No dia 20 de janeiro de 2025, quando Trump tomou posse em seu segundo mandato, a chinesa DeepSeek lançou um novo modelo de linguagem que abalou seus competidores americanos, cujas ações registraram quebras brutais. Apesar dos avanços, o país continua dependente de importações em áreas estratégicas, como semicondutores, o que o torna vulnerável a restrições de exportação de chips avançados impostas pelos EUA. Em contrapartida, a China desenvolveu nas últimas quatro décadas uma imensa capacidade de refino de minerais críticos para indústrias ligadas à transição energética, semicondutores, telecomunicações e defesa. No caso de terras raras, esse domínio chega a 92%, e Xi usou essa posição dominante para se contrapor às barreiras americanas.

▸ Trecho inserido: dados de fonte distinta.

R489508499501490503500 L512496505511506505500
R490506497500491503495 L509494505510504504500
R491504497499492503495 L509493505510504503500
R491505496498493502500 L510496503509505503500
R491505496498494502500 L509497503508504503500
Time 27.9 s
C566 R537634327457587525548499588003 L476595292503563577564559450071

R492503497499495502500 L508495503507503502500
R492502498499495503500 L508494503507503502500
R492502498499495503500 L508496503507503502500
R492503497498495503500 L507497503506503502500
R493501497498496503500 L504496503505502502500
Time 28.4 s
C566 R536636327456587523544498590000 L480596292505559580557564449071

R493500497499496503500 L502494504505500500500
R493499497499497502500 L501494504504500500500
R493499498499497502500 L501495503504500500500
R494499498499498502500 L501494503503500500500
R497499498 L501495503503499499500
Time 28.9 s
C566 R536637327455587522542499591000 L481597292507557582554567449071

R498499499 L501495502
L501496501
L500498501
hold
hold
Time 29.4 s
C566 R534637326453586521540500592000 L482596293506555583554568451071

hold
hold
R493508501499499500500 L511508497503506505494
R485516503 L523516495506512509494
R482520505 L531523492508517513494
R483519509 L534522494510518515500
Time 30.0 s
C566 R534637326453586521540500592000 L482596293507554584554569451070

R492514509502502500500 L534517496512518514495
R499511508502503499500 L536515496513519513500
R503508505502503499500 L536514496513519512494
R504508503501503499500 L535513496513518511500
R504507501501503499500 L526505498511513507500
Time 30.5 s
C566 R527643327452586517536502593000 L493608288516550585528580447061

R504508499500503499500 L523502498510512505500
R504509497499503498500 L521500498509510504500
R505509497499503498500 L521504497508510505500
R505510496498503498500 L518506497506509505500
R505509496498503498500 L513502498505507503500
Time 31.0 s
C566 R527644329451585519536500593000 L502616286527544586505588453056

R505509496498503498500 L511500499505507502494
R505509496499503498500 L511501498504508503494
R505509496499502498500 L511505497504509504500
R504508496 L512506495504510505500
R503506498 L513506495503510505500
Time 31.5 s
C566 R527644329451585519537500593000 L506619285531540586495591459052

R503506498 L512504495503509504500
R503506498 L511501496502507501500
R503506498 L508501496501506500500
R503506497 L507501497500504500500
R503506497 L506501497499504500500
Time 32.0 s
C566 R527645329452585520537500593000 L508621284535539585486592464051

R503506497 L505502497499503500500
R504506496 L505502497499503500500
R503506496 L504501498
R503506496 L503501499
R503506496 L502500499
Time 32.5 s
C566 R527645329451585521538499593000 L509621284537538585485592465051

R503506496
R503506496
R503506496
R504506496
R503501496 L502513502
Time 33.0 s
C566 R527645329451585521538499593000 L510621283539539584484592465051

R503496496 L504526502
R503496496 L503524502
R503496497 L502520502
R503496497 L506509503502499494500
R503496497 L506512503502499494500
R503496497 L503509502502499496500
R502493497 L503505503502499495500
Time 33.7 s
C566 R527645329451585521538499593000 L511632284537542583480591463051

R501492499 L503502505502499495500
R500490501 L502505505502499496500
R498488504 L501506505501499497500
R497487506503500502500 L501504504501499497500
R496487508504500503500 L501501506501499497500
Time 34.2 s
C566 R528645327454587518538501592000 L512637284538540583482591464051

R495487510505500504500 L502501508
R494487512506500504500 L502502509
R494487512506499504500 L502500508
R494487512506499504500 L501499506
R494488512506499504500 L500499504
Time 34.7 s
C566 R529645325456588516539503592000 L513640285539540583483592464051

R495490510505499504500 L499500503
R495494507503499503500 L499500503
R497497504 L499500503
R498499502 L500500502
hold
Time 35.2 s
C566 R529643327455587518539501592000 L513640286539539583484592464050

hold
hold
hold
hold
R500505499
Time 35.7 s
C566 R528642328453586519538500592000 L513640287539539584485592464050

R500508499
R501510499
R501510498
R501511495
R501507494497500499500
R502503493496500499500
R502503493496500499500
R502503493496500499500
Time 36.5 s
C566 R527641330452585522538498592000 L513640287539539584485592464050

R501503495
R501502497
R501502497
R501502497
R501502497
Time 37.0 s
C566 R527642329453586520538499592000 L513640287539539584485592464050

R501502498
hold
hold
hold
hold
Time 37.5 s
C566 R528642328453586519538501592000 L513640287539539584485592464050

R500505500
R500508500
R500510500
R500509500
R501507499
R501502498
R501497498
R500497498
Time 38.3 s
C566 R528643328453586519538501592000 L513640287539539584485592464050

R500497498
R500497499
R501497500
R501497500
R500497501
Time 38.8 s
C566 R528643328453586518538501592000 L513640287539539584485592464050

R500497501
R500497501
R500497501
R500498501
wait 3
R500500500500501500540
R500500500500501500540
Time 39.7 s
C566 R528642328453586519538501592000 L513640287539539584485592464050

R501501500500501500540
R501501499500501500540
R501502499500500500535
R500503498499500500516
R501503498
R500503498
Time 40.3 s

O líder chinês também priorizou a modernização e o comprometimento ideológico do Exército de Libertação Popular, as Forças Armadas da China, que são subordinadas ao Partido Comunista, e não ao Estado. Além de afastar oficiais por suspeita de corrupção e aumentar o profissionalismo da corporação, Xi promoveu a modernização tecnológica e o desenvolvimento das capacidades “inteligentes” de combate, com uso de Inteligência Artificial e recursos cibernéticos. Sob Xi, a Marinha se tornou a maior do mundo em número de navios e a segunda maior em quantidade de porta-aviões. A China também registrou avanços significativos em seu programa espacial, que só está atrás ao dos EUA.
Prestes a completar 13 anos à frente da segunda maior economia do mundo, Xi tem muito a festejar, mas muito com o que se preocupar. A transição da China para um novo modelo de crescimento ainda enfrenta incertezas, em um cenário externo que continuará a ser marcado pela rivalidade geopolítica com Washington.
Com queda nos índices de natalidade, a população chinesa envelhece rapidamente e começou a encolher em 2022. Ainda que a pobreza extrema tenha sido erradicada, há grande desigualdade de renda nas cidades e entre as cidades e as zonas rurais. E a diferença com os Estados Unidos em termos de prosperidade continua enorme: aos US$ 13,3 mil, o PIB per capita dos chineses equivale a 15,5% dos US$ 85,8 mil dos americanos. Mas a experiência ensina que não se deve subestimar a capacidade de Xi de navegar águas turbulentas.